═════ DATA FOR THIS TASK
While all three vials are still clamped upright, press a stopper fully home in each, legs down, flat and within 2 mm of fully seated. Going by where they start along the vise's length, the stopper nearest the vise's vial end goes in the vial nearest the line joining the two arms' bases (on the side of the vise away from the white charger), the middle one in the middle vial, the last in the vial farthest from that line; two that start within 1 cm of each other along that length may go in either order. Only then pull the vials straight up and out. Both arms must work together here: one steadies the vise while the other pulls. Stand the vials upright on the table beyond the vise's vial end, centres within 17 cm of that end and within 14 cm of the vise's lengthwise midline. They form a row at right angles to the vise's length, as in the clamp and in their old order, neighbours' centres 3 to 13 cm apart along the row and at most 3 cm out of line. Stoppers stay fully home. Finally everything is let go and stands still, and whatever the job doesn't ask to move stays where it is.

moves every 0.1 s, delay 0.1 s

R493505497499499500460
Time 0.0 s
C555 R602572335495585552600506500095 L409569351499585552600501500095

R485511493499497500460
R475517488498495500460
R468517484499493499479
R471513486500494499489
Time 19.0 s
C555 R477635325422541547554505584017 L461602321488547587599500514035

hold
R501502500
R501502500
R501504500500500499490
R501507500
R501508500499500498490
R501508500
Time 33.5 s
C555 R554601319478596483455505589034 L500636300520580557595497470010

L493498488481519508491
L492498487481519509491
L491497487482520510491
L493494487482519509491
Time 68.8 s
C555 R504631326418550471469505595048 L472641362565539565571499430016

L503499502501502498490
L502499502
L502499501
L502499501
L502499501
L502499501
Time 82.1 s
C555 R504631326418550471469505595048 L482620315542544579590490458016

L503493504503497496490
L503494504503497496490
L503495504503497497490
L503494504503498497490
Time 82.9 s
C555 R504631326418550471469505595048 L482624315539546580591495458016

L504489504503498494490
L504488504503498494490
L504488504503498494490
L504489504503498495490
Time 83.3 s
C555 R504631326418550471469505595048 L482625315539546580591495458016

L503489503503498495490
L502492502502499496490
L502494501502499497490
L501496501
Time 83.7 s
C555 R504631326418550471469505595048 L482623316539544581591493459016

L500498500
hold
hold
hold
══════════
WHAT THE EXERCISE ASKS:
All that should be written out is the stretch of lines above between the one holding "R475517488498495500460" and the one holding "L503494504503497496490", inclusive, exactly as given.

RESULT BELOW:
R475517488498495500460
R468517484499493499479
R471513486500494499489
Time 19.0 s
C555 R477635325422541547554505584017 L461602321488547587599500514035

hold
R501502500
R501502500
R501504500500500499490
R501507500
R501508500499500498490
R501508500
Time 33.5 s
C555 R554601319478596483455505589034 L500636300520580557595497470010

L493498488481519508491
L492498487481519509491
L491497487482520510491
L493494487482519509491
Time 68.8 s
C555 R504631326418550471469505595048 L472641362565539565571499430016

L503499502501502498490
L502499502
L502499501
L502499501
L502499501
L502499501
Time 82.1 s
C555 R504631326418550471469505595048 L482620315542544579590490458016

L503493504503497496490
L503494504503497496490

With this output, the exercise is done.